Ritual matters. The act of taking a remedy, of setting an intention, of choosing to care for yourself — that matters. It sends a signal to your nervous system that you’re worth caring for, that healing is possible, that you’re not alone in this.
Gentle can be powerful. We live in a culture that values force — strong medications, aggressive treatments, pushing through. But for some of us (especially those with sensitive nervous systems), gentle is what works. Slow is what works. Subtle is what works.
You can hold skepticism and openness at the same time. You don’t have to choose between being intellectually honest and being open to healing that doesn’t fit the scientific model. You can say “I don’t know how this works” and still use it. You can say “the evidence isn’t there” and still honor what you’ve felt.
Why This Matters for My Work
I use flower essences in my practice. I talk about homeopathy. I work with Human Design and astrology — systems that also have no scientific proof.
And I’m not going to apologize for that. But I’m also not going to lie about the evidence.

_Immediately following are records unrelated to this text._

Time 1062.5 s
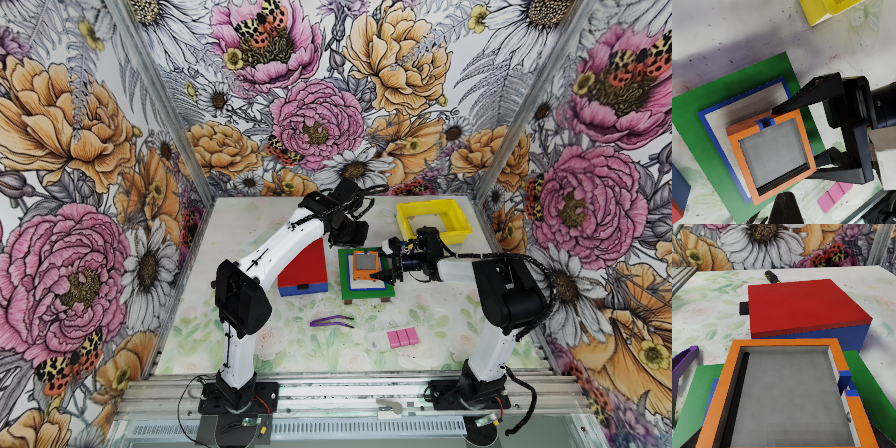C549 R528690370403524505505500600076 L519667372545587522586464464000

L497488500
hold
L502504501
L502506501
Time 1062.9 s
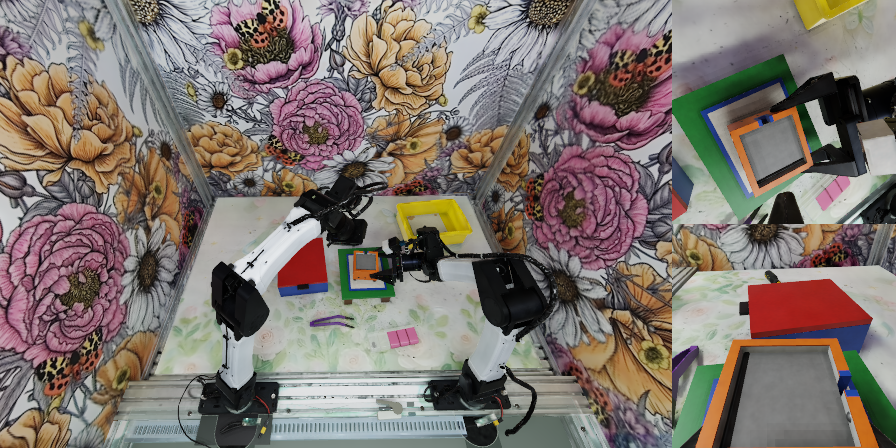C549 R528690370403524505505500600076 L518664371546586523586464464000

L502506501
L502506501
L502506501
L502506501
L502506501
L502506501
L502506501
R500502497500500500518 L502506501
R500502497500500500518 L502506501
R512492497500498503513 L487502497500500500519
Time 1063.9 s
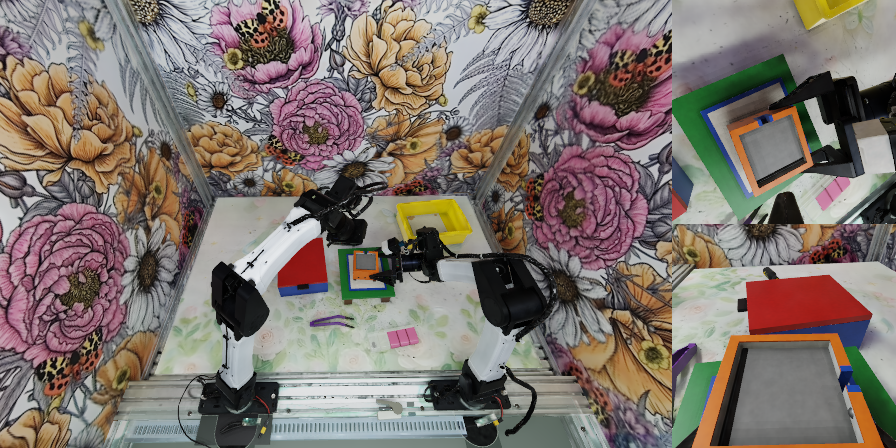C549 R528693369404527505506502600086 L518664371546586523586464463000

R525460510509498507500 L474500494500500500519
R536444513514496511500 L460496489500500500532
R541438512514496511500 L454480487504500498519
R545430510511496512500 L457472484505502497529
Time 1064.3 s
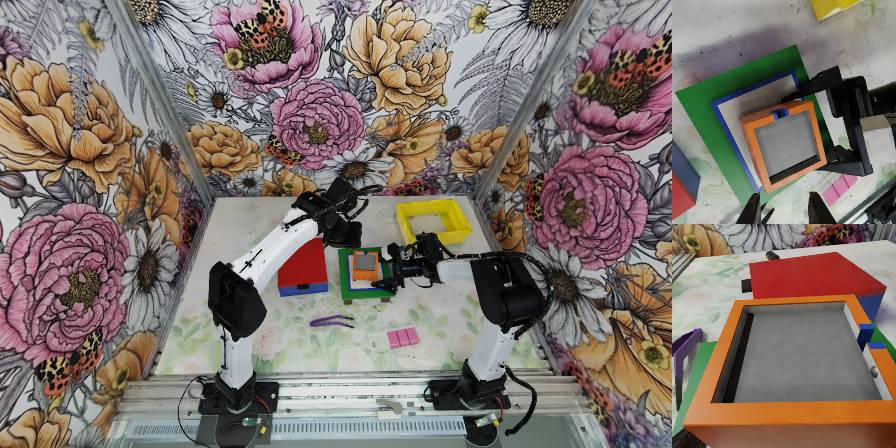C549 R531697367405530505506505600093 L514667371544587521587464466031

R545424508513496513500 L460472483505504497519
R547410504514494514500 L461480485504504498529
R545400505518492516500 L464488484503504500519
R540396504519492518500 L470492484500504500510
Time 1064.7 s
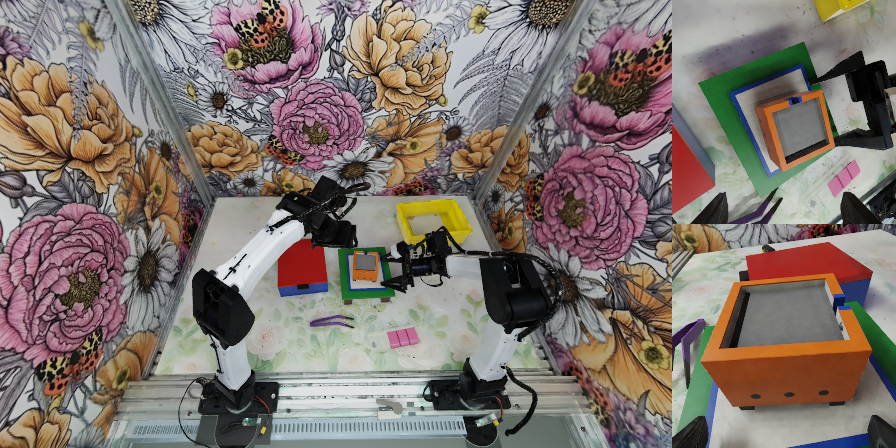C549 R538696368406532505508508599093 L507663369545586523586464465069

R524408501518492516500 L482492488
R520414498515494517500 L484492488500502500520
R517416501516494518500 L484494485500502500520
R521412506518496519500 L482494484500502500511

I’m going to be honest: I can’t prove these tools work. But I’ve seen them help people (including me) in ways that “evidence-based” treatments didn’t. I’ve seen them provide the gentleness, the permission, the ritual that a dysregulated nervous system needs in order to feel safe enough to heal.
And I think that’s worth something.
So if you come to me looking for proof, I don’t have it. But if you come to me looking for support, for gentleness, for tools that meet you where you are — I have that.
And maybe that’s what matters most.
References
Mathie, R. T., et al. (2017). “Randomised, double-blind, placebo-controlled trials of non-individualised homeopathic treatment: systematic review and meta-analysis.” Systematic Reviews, 6(1), 63. https://doi.org/10.1186/s13643-017-0445-3
National Health and Medical Research Council (2015). NHMRC Statement on Homeopathy. Australian Government.
Benedetti, F. (2014). Placebo Effects: Understanding the mechanisms in health and disease (2nd ed.). Oxford University Press.